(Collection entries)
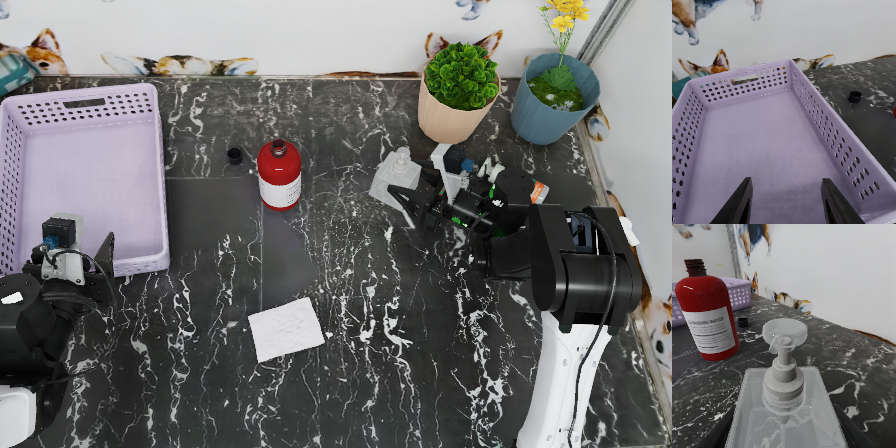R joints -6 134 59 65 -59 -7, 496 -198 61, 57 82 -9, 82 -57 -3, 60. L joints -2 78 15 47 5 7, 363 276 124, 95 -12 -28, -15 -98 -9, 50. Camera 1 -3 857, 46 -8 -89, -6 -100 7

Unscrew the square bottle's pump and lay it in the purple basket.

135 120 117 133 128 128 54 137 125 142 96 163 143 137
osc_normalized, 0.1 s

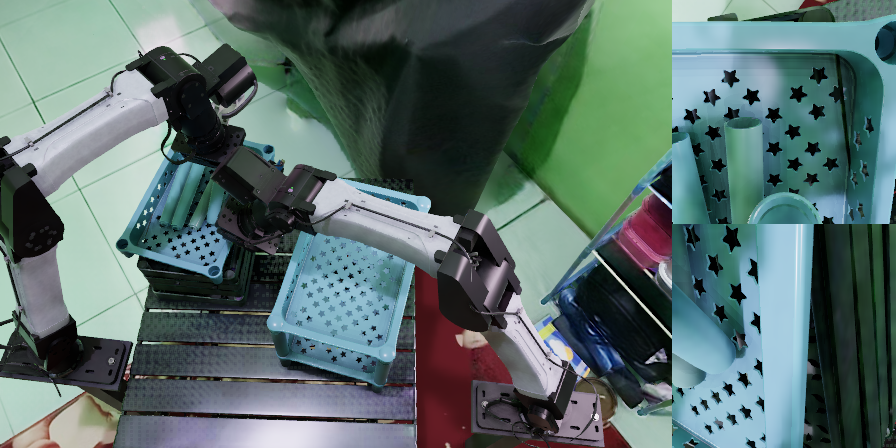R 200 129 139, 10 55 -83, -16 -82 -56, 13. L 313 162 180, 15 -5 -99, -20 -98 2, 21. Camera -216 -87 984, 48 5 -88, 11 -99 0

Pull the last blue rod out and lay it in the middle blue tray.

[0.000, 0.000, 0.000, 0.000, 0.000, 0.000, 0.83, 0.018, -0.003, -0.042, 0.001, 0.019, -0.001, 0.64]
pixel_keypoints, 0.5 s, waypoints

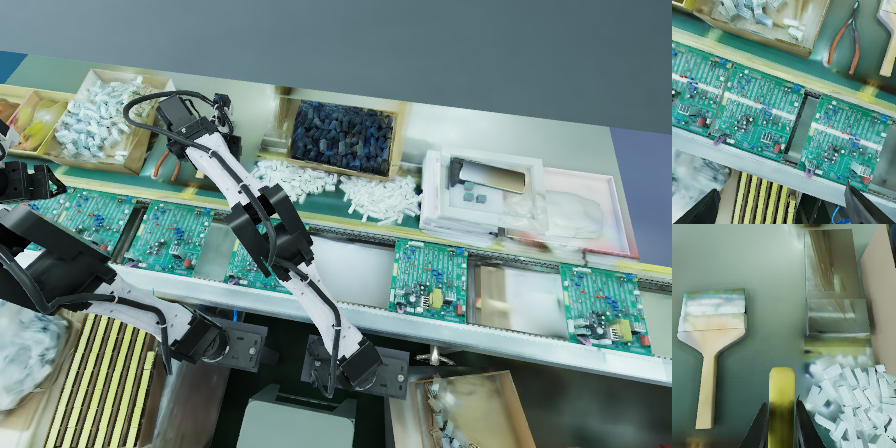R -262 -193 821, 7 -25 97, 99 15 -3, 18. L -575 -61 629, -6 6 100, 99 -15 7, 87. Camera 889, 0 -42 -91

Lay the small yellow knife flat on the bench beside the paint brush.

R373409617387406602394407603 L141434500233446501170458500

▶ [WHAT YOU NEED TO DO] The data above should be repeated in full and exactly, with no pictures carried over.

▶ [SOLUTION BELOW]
R joints -6 134 59 65 -59 -7, 496 -198 61, 57 82 -9, 82 -57 -3, 60. L joints -2 78 15 47 5 7, 363 276 124, 95 -12 -28, -15 -98 -9, 50. Camera 1 -3 857, 46 -8 -89, -6 -100 7

Unscrew the square bottle's pump and lay it in the purple basket.

135 120 117 133 128 128 54 137 125 142 96 163 143 137
osc_normalized, 0.1 s

R 200 129 139, 10 55 -83, -16 -82 -56, 13. L 313 162 180, 15 -5 -99, -20 -98 2, 21. Camera -216 -87 984, 48 5 -88, 11 -99 0

Pull the last blue rod out and lay it in the middle blue tray.

[0.000, 0.000, 0.000, 0.000, 0.000, 0.000, 0.83, 0.018, -0.003, -0.042, 0.001, 0.019, -0.001, 0.64]
pixel_keypoints, 0.5 s, waypoints

R -262 -193 821, 7 -25 97, 99 15 -3, 18. L -575 -61 629, -6 6 100, 99 -15 7, 87. Camera 889, 0 -42 -91

Lay the small yellow knife flat on the bench beside the paint brush.

R373409617387406602394407603 L141434500233446501170458500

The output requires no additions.